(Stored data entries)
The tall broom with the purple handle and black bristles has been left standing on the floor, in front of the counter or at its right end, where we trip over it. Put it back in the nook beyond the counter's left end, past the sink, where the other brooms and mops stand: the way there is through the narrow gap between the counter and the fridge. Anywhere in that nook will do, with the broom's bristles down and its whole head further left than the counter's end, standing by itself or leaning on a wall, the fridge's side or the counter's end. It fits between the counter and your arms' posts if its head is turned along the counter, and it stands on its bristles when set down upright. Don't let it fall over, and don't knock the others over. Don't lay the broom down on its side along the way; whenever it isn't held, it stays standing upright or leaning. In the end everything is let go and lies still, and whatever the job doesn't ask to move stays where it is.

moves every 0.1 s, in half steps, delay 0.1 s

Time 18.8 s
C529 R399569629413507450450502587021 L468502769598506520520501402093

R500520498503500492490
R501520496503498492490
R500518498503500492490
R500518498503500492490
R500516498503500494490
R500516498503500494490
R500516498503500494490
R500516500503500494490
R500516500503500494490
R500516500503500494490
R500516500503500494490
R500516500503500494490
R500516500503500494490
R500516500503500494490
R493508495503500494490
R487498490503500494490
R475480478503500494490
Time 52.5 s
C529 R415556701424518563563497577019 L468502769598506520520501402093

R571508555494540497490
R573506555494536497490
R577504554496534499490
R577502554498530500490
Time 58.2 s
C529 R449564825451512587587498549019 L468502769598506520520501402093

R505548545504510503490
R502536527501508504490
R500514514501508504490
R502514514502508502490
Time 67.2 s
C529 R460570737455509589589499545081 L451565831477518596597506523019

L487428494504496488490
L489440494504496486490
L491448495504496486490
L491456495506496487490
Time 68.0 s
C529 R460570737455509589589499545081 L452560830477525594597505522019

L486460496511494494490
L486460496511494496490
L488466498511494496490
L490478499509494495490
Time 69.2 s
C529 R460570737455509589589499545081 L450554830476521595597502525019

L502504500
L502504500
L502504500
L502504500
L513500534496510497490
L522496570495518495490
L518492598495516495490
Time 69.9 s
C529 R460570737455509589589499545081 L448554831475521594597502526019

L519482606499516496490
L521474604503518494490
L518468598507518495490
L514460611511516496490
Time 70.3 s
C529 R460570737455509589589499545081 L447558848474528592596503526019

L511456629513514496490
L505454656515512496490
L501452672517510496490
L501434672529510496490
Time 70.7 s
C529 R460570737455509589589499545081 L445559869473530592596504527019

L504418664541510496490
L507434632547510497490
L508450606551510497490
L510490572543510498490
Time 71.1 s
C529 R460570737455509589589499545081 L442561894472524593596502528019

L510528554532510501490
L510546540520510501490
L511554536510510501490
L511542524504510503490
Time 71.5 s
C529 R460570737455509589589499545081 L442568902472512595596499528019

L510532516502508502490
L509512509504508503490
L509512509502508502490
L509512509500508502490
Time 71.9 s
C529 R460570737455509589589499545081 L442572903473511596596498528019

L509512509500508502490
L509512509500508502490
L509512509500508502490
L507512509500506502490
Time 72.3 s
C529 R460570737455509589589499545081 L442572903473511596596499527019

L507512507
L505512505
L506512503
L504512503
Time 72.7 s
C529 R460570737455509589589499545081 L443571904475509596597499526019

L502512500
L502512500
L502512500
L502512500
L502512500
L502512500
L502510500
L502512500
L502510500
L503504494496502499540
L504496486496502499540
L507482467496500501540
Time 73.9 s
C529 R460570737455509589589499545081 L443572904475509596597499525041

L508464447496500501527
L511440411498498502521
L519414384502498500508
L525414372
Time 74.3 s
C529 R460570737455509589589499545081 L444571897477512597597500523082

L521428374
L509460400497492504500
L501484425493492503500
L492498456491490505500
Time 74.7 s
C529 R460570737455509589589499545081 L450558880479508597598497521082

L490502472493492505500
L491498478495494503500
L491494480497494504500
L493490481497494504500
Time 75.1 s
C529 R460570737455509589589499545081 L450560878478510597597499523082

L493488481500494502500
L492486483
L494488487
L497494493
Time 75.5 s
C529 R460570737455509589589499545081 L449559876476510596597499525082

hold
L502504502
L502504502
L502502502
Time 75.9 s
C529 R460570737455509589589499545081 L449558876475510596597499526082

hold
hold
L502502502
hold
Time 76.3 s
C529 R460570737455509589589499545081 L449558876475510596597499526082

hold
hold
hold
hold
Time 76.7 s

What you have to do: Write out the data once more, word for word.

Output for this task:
The tall broom with the purple handle and black bristles has been left standing on the floor, in front of the counter or at its right end, where we trip over it. Put it back in the nook beyond the counter's left end, past the sink, where the other brooms and mops stand: the way there is through the narrow gap between the counter and the fridge. Anywhere in that nook will do, with the broom's bristles down and its whole head further left than the counter's end, standing by itself or leaning on a wall, the fridge's side or the counter's end. It fits between the counter and your arms' posts if its head is turned along the counter, and it stands on its bristles when set down upright. Don't let it fall over, and don't knock the others over. Don't lay the broom down on its side along the way; whenever it isn't held, it stays standing upright or leaning. In the end everything is let go and lies still, and whatever the job doesn't ask to move stays where it is.

moves every 0.1 s, in half steps, delay 0.1 s

Time 18.8 s
C529 R399569629413507450450502587021 L468502769598506520520501402093

R500520498503500492490
R501520496503498492490
R500518498503500492490
R500518498503500492490
R500516498503500494490
R500516498503500494490
R500516498503500494490
R500516500503500494490
R500516500503500494490
R500516500503500494490
R500516500503500494490
R500516500503500494490
R500516500503500494490
R500516500503500494490
R493508495503500494490
R487498490503500494490
R475480478503500494490
Time 52.5 s
C529 R415556701424518563563497577019 L468502769598506520520501402093

R571508555494540497490
R573506555494536497490
R577504554496534499490
R577502554498530500490
Time 58.2 s
C529 R449564825451512587587498549019 L468502769598506520520501402093

R505548545504510503490
R502536527501508504490
R500514514501508504490
R502514514502508502490
Time 67.2 s
C529 R460570737455509589589499545081 L451565831477518596597506523019

L487428494504496488490
L489440494504496486490
L491448495504496486490
L491456495506496487490
Time 68.0 s
C529 R460570737455509589589499545081 L452560830477525594597505522019

L486460496511494494490
L486460496511494496490
L488466498511494496490
L490478499509494495490
Time 69.2 s
C529 R460570737455509589589499545081 L450554830476521595597502525019

L502504500
L502504500
L502504500
L502504500
L513500534496510497490
L522496570495518495490
L518492598495516495490
Time 69.9 s
C529 R460570737455509589589499545081 L448554831475521594597502526019

L519482606499516496490
L521474604503518494490
L518468598507518495490
L514460611511516496490
Time 70.3 s
C529 R460570737455509589589499545081 L447558848474528592596503526019

L511456629513514496490
L505454656515512496490
L501452672517510496490
L501434672529510496490
Time 70.7 s
C529 R460570737455509589589499545081 L445559869473530592596504527019

L504418664541510496490
L507434632547510497490
L508450606551510497490
L510490572543510498490
Time 71.1 s
C529 R460570737455509589589499545081 L442561894472524593596502528019

L510528554532510501490
L510546540520510501490
L511554536510510501490
L511542524504510503490
Time 71.5 s
C529 R460570737455509589589499545081 L442568902472512595596499528019

L510532516502508502490
L509512509504508503490
L509512509502508502490
L509512509500508502490
Time 71.9 s
C529 R460570737455509589589499545081 L442572903473511596596498528019

L509512509500508502490
L509512509500508502490
L509512509500508502490
L507512509500506502490
Time 72.3 s
C529 R460570737455509589589499545081 L442572903473511596596499527019

L507512507
L505512505
L506512503
L504512503
Time 72.7 s
C529 R460570737455509589589499545081 L443571904475509596597499526019

L502512500
L502512500
L502512500
L502512500
L502512500
L502512500
L502510500
L502512500
L502510500
L503504494496502499540
L504496486496502499540
L507482467496500501540
Time 73.9 s
C529 R460570737455509589589499545081 L443572904475509596597499525041

L508464447496500501527
L511440411498498502521
L519414384502498500508
L525414372
Time 74.3 s
C529 R460570737455509589589499545081 L444571897477512597597500523082

L521428374
L509460400497492504500
L501484425493492503500
L492498456491490505500
Time 74.7 s
C529 R460570737455509589589499545081 L450558880479508597598497521082

L490502472493492505500
L491498478495494503500
L491494480497494504500
L493490481497494504500
Time 75.1 s
C529 R460570737455509589589499545081 L450560878478510597597499523082

L493488481500494502500
L492486483
L494488487
L497494493
Time 75.5 s
C529 R460570737455509589589499545081 L449559876476510596597499525082

hold
L502504502
L502504502
L502502502
Time 75.9 s
C529 R460570737455509589589499545081 L449558876475510596597499526082

hold
hold
L502502502
hold
Time 76.3 s
C529 R460570737455509589589499545081 L449558876475510596597499526082

hold
hold
hold
hold
Time 76.7 s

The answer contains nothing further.